While we dismantled the concept of data storage decades ago, work is underway to gradually increase the amount of data we can store, the speed and ease with which it can be delivered, and the level of security of its storage. Each era of computer development has come with its own primary data storage medium, gradually rendering the one that came before it obsolete, despite the importance of these old-fashioned computer accessories.
Punched cards
Hollerith, looking for a more practical way to compile mountains of census data, developed a device that could read the information via paper cards with holes in them. Each punch card was covered in rows of data points, with holes punched to indicate which data point was active. Hollerith’s machine ran these cards, recording the perforations in a way not unlike the scores played by a carnival organ. This has exponentially simplified the process of compiling information. While Hollerith’s initial invention was intended for just this purpose, when computing took hold in the 1950s, his punch cards became a means of storing and retrieving information, widely popularized by one of IBM’s revolutionary inventions.
Cassettes
These coils would be loaded with a magnetic tape on which a series of tones would be recorded via a magnetizing electrical signal. The tones, once analyzed by another computer, could be translated into binary code, which could then be read as simple information. Cassettes worked in the same way, with the tapes in question being loaded with magnetic tape and recorded in the same way. You can plug a tape recorder into your Commodore 64 computer, run a save command, and the computer will record the tones needed to save your information to the tape. Because cassette tapes were so readily available, thanks to their ubiquity in the music industry, they were a cheap and abundant means of data storage.
Floppy disks
Floppy disks emerged as a method of data storage in the late 1960s and early 1970s, eventually becoming the dominant choice thanks to their compact size and cheap price. A single disk could hold approximately 80 KB of data and was read through a dedicated 8-inch floppy disk drive. Data could be read and written to the disk surface, but the disks were fragile. In 1984, Apple’s Macintosh computer popularized a new floppy disk format, which was reduced in size to 3.5 inches. The disk was encased in a thicker plastic shell, which had a sliding metal flap to protect the disk’s writable surface, and could store 1.4 MB of data.
CD-ROM
The original CD-ROMs (short for Read-Only Memory) were plastic discs with one side covered in tiny pits coded with data read by a laser. It was ideal for storing information, with a capacity of over 600 MB, but it could not be saved with new information, unlike magnetic storage devices. This problem was solved in the 90s with the development of CD-Recordable, CD-R for short, which replaced the pits with a special dye layer.

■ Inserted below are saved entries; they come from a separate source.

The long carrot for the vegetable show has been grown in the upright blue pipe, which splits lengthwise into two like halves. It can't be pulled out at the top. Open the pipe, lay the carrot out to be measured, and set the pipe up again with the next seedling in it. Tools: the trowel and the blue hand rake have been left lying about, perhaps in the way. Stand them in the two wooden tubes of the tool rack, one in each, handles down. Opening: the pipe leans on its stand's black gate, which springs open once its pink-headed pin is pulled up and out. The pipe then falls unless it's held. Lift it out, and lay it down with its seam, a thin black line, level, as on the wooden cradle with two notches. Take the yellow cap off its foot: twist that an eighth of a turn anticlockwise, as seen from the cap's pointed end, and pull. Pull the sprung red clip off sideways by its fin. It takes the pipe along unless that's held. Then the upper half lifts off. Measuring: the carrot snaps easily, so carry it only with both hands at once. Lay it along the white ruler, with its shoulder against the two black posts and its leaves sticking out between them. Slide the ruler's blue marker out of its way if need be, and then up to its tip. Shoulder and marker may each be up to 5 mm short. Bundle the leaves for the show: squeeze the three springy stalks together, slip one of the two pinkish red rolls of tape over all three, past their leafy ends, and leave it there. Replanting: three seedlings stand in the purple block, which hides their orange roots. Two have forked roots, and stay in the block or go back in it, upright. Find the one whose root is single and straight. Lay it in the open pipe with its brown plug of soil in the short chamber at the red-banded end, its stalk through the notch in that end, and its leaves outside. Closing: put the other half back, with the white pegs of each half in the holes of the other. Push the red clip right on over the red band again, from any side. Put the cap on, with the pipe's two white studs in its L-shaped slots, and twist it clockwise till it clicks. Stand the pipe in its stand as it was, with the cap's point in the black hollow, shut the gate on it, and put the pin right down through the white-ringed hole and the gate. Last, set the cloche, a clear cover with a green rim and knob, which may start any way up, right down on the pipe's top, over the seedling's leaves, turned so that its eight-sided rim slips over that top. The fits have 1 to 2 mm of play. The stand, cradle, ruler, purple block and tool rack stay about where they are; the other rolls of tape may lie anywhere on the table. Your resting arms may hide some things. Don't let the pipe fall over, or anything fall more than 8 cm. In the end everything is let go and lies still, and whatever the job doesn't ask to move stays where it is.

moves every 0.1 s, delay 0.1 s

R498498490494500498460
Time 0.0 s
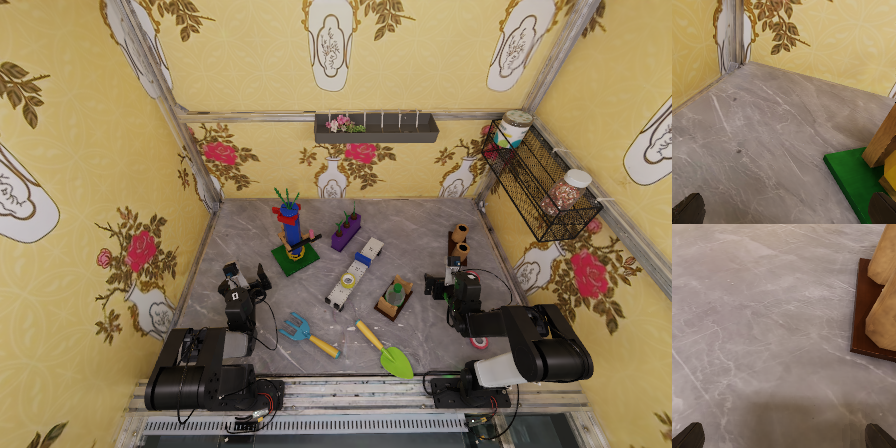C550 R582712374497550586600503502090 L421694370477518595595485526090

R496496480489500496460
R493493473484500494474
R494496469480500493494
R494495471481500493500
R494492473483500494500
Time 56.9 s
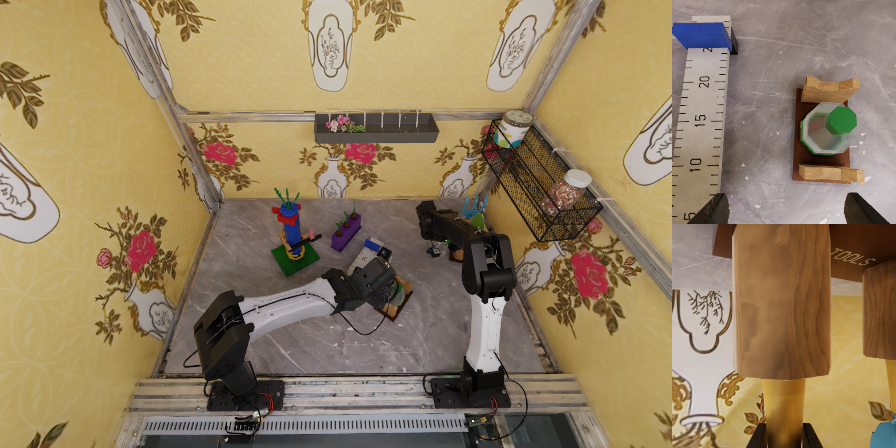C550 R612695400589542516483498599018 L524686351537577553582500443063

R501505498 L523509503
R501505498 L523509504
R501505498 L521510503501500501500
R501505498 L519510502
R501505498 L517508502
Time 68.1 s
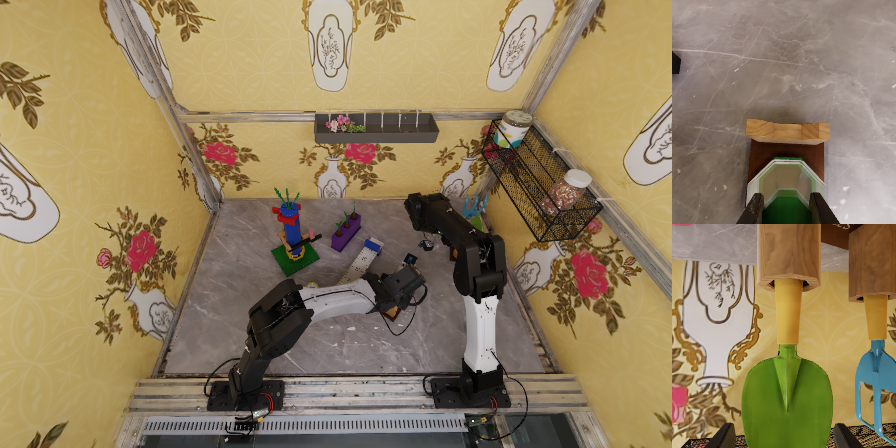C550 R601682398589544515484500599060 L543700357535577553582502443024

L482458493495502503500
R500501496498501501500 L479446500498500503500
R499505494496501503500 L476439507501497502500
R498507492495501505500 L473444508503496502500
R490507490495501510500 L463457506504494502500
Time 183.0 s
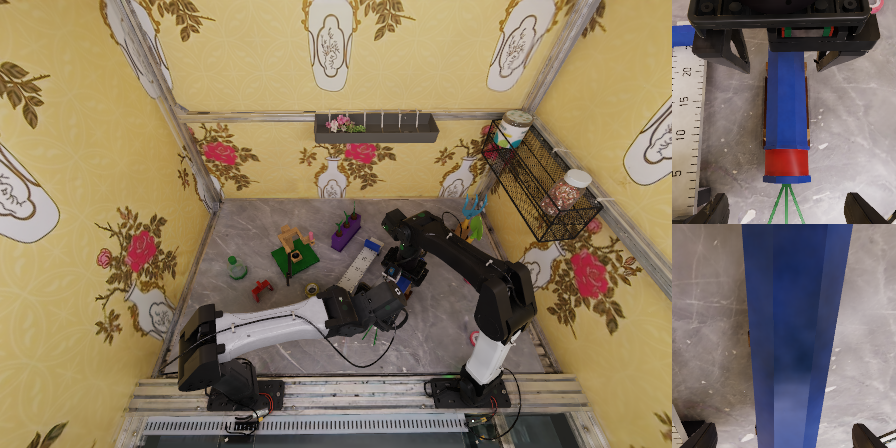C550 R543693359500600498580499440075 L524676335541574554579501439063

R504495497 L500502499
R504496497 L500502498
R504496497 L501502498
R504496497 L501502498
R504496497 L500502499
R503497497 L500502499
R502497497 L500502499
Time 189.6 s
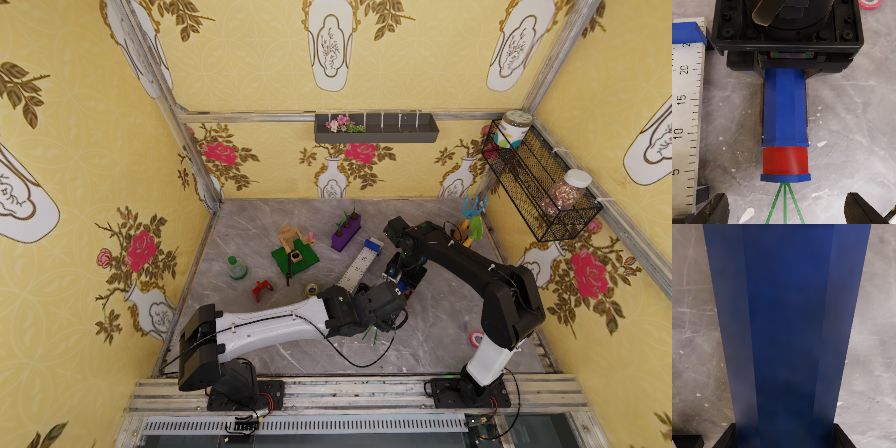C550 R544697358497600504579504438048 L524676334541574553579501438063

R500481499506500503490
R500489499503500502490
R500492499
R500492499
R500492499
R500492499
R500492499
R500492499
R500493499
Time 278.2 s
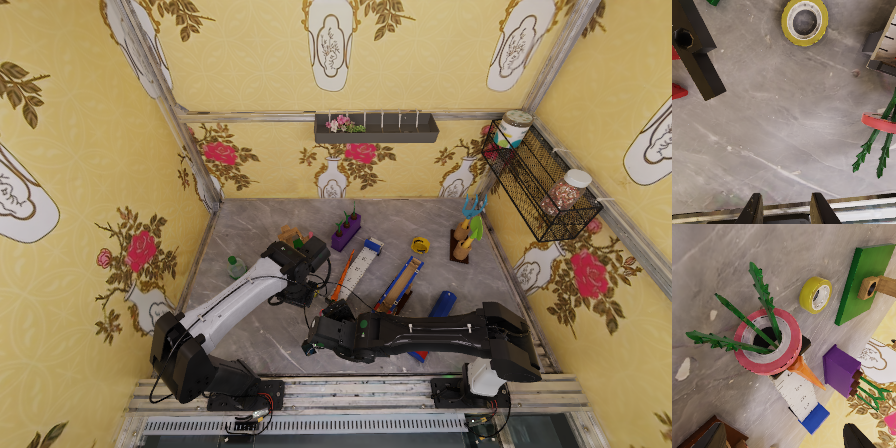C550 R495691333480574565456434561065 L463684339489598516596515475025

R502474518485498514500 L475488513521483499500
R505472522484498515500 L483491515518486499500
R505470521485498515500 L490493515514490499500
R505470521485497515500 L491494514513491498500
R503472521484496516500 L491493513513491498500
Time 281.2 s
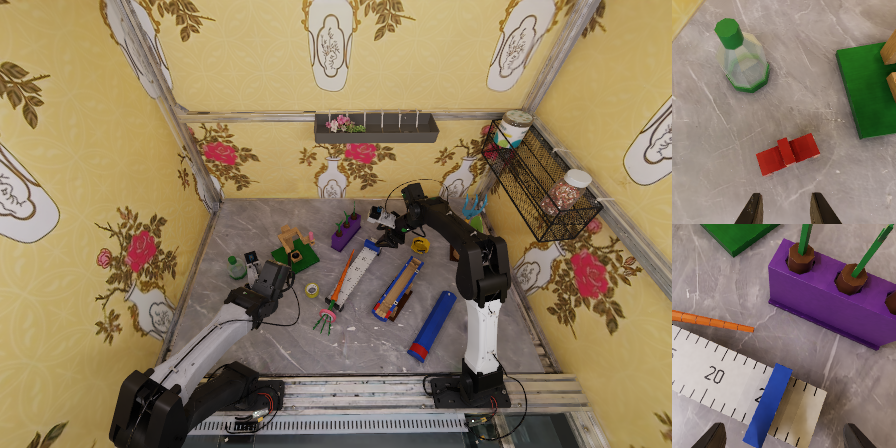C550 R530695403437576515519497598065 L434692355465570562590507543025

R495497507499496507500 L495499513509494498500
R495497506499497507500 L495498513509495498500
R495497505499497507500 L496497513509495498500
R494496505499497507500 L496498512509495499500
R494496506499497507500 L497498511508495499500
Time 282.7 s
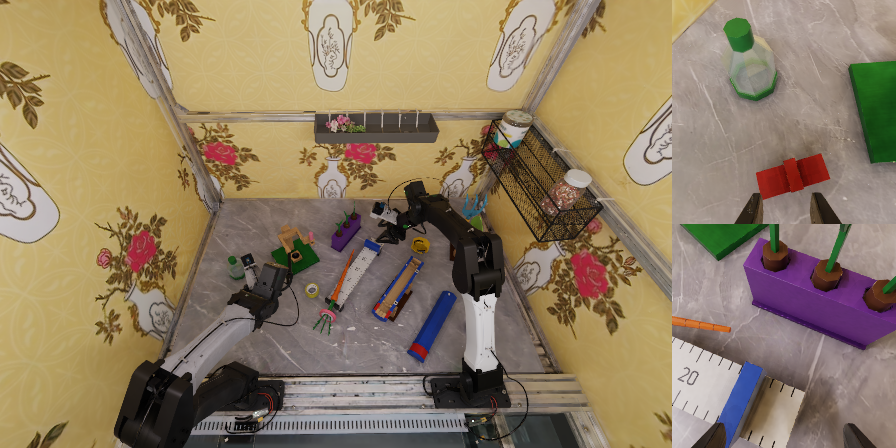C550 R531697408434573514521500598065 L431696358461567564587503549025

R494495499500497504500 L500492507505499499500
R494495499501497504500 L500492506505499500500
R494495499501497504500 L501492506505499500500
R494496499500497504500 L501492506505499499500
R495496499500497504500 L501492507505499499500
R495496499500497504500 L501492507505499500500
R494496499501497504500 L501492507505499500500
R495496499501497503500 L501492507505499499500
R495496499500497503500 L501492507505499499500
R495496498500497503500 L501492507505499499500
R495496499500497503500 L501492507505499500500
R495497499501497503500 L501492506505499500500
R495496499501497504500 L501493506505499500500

The chemical composition of this light-sensitive layer could be changed by the disc player’s laser in a process commonly called “engraving.” The process could only run once on a typical CD-R, but this problem was solved with the introduction of rewritable CDs, or CD-RWs. Compact discs became the format of choice for saving data and distributing commercial programs until the early 2000s, further bolstered by the release of higher capacity DVDs and Blu-Rays.
USB sticks
USB drives were introduced in the late 1990s. These early drives contained a small circuit board that, when connected to a computer via its USB socket, allowed data to be moved between the computer’s hard drive and the flash drive’s memory. The first USB drives only offered 8MB of storage space, but this increased to 1GB within a few years, thanks to better components, making it a popular medium for handling large amounts of data. Even though cloud storage is popular today and USB drives no longer seem essential, they still come in different sizes and capacities for simple and convenient data storage.